We woke up in the morning at 5.30am and had hot tea and breakfast and then got our harnesses and carabiners from the experts and started for the base of the wall at 7.45am. We reached the base - there is a temple at the base and people from the village come there to pray. There is also a water tank at the base with cool water. We then sat at the base while Bhau and the others went about their task of fixing rope by free climbing. The wall is not very difficult but you cannot climb it free style. The route goes in this manner - the first patch is about 60 feet of rock - after that patch we traverse left and walk over half broken steps and come to a small cave - ahead there are steps again broken and there is a cave next where there is a a water tank. Next patch is about 40 feet but its an overhang with no holds in the rock but small cracks , we have to jumar up holding the rocks and go ahead. Above there are steps again broken upto the top. The top is very narrow about 2-3 m wide and nothing to see on top just rocks and the amazing views all around like Sudhagad , Ghangad and sarasgad and others.

One by one all of the climbers climbed the first patch - some climbed fast - some slow.
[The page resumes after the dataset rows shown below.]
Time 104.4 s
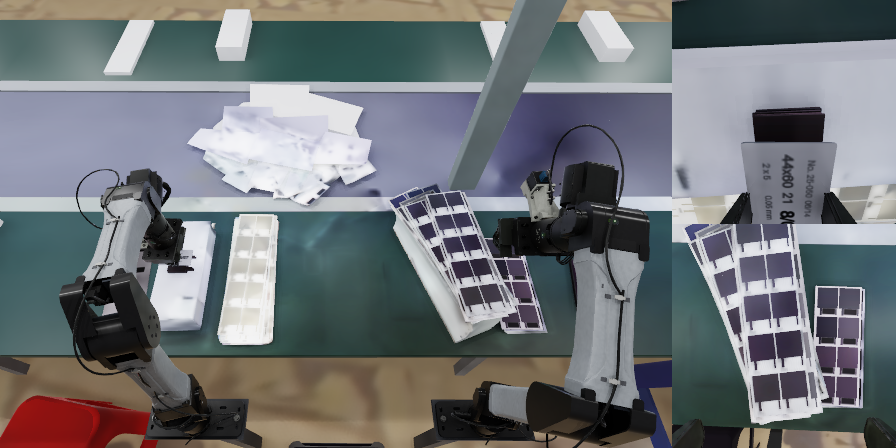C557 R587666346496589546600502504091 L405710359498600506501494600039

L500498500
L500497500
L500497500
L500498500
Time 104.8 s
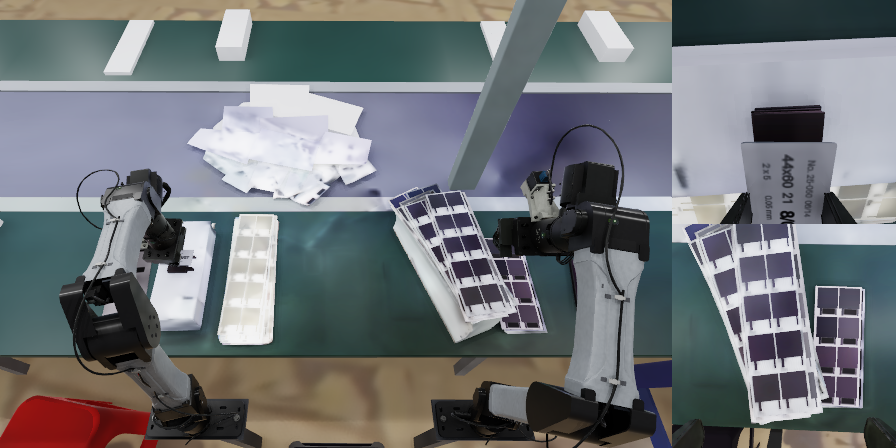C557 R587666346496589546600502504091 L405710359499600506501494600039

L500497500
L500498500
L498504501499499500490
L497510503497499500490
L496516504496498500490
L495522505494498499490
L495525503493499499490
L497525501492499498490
On my turn i climbed successfully , at some points there was absolutely no foothold and I had to literally pull the rope and get up - but that experience was too good. Got some bruises on my hand but nothing compared to the experience. After the first patch traverse was done from the left over half broken steps and to the 2nd cave. Had a lunch of methi parathas here and waited on my turn to jumar up from here. The jumaring part was a little tricky and Bhau was helping us go up by using a pulley and asking us to jumar...me as i was doing it for the first time did it quite fast and it didnt feel difficult but while climbing I used to get a little frightened but i had faith in the equipment. After the overhang i came to the steps and went ahead and in 10-15 minutes reached the summit at 2.30pm. Reaching the top I was very happy and elated...saw some cool views around. On top there's nothing much and its too narrow so we just sat there for 10 minutes admiring the views and started climbing down the same way till the first patch. Then we rapelled down the first patch - that was also a very great experience coming down. It was around 6.30pm when everyone came down and we started for the village down - it was sunset already but the moon was almost full so we found our way fast.

Coming down we started for Pune at 7.30pm and came home by 10pm.

All in all it was a great first experience of climbing rock patch with all the things attached.